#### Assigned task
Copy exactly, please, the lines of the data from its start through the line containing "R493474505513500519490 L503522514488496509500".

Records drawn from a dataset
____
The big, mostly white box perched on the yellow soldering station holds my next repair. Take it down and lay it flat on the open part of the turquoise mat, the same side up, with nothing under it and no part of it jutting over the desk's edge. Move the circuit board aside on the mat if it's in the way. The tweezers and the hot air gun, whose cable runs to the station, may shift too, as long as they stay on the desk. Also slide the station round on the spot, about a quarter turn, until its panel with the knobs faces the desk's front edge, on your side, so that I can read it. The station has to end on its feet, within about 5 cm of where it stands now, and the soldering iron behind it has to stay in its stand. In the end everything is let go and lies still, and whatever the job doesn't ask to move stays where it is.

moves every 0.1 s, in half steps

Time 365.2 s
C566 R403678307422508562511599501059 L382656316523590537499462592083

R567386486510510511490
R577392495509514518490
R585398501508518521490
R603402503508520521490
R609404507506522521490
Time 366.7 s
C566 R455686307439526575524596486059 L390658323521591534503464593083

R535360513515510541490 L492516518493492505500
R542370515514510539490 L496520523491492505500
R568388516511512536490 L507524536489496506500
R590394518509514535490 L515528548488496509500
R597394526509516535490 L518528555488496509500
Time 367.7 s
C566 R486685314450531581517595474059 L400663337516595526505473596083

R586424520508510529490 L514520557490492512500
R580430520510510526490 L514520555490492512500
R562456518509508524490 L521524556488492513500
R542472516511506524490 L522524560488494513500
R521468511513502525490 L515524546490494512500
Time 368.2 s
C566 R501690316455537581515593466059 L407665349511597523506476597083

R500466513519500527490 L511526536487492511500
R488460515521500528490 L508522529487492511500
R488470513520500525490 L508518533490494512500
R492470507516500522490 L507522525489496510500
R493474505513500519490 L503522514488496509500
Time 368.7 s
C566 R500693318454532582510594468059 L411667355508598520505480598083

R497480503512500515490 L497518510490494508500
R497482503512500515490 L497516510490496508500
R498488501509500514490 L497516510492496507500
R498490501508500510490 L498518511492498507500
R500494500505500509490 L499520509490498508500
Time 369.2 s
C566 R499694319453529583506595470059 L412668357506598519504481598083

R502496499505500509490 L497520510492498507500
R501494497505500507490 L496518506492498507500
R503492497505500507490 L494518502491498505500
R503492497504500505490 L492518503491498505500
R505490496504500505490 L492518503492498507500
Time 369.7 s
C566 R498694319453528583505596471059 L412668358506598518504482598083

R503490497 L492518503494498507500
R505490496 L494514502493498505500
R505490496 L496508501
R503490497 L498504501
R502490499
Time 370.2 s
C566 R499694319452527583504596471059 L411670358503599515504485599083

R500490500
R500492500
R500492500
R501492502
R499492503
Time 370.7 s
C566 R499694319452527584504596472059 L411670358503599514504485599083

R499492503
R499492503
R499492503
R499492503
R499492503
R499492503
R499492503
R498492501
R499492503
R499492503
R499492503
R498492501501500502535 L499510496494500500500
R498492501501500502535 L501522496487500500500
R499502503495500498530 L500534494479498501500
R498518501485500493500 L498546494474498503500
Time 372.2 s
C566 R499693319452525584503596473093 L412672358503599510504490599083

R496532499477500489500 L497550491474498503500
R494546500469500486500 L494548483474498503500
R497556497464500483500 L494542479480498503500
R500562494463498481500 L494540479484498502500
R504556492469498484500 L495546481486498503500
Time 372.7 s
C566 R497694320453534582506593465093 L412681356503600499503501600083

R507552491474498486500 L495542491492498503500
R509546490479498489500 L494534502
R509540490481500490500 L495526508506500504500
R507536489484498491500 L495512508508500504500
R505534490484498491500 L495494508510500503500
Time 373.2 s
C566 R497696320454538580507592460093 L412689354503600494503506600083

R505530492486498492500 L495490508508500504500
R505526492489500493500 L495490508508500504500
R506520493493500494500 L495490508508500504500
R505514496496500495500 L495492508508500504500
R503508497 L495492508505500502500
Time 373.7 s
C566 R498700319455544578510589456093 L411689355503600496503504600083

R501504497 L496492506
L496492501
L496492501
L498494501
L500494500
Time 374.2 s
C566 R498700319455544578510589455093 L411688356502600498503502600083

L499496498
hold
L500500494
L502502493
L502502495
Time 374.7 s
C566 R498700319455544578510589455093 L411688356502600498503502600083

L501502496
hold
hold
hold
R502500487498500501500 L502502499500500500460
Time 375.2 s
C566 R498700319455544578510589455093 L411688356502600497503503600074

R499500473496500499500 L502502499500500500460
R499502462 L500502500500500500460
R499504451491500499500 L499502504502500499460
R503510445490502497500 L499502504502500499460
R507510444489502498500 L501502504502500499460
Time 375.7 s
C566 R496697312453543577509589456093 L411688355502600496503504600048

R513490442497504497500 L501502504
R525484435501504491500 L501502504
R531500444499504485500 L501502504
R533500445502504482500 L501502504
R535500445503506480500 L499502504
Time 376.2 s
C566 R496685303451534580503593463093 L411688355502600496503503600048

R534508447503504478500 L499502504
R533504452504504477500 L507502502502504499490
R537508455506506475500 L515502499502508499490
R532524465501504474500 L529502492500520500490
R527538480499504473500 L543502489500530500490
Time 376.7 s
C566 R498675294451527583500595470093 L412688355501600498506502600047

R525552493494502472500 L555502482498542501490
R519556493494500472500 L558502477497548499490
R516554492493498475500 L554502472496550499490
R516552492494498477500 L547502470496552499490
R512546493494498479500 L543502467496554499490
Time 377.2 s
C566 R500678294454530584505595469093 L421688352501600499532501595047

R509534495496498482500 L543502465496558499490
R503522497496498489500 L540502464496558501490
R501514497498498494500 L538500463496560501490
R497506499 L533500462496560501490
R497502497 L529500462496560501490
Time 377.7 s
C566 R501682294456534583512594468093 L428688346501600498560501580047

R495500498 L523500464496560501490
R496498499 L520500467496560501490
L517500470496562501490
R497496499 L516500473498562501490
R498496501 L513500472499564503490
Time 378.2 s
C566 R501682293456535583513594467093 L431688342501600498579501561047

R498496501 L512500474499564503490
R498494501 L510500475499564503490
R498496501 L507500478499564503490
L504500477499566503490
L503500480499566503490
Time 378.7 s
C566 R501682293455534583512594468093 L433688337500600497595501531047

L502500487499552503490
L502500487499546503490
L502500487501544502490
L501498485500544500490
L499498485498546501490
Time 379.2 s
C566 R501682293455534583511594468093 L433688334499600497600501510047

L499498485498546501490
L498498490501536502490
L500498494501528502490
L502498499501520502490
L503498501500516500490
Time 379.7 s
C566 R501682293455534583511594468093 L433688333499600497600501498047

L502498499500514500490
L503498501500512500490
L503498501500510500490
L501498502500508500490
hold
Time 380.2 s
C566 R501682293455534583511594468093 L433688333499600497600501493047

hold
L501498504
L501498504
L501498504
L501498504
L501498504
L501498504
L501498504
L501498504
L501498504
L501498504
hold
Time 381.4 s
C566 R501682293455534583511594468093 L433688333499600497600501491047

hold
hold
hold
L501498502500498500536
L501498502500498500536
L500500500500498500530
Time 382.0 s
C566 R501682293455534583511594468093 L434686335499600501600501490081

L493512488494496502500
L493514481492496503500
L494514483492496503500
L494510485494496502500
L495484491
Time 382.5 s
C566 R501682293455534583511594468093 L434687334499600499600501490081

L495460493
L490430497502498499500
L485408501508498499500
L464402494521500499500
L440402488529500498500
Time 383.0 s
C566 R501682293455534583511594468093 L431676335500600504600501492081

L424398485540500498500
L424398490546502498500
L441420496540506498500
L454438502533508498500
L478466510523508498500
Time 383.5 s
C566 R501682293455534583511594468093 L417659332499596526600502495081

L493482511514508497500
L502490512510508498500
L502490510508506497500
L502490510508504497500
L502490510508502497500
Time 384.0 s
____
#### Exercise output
The big, mostly white box perched on the yellow soldering station holds my next repair. Take it down and lay it flat on the open part of the turquoise mat, the same side up, with nothing under it and no part of it jutting over the desk's edge. Move the circuit board aside on the mat if it's in the way. The tweezers and the hot air gun, whose cable runs to the station, may shift too, as long as they stay on the desk. Also slide the station round on the spot, about a quarter turn, until its panel with the knobs faces the desk's front edge, on your side, so that I can read it. The station has to end on its feet, within about 5 cm of where it stands now, and the soldering iron behind it has to stay in its stand. In the end everything is let go and lies still, and whatever the job doesn't ask to move stays where it is.

moves every 0.1 s, in half steps

Time 365.2 s
C566 R403678307422508562511599501059 L382656316523590537499462592083

R567386486510510511490
R577392495509514518490
R585398501508518521490
R603402503508520521490
R609404507506522521490
Time 366.7 s
C566 R455686307439526575524596486059 L390658323521591534503464593083

R535360513515510541490 L492516518493492505500
R542370515514510539490 L496520523491492505500
R568388516511512536490 L507524536489496506500
R590394518509514535490 L515528548488496509500
R597394526509516535490 L518528555488496509500
Time 367.7 s
C566 R486685314450531581517595474059 L400663337516595526505473596083

R586424520508510529490 L514520557490492512500
R580430520510510526490 L514520555490492512500
R562456518509508524490 L521524556488492513500
R542472516511506524490 L522524560488494513500
R521468511513502525490 L515524546490494512500
Time 368.2 s
C566 R501690316455537581515593466059 L407665349511597523506476597083

R500466513519500527490 L511526536487492511500
R488460515521500528490 L508522529487492511500
R488470513520500525490 L508518533490494512500
R492470507516500522490 L507522525489496510500
R493474505513500519490 L503522514488496509500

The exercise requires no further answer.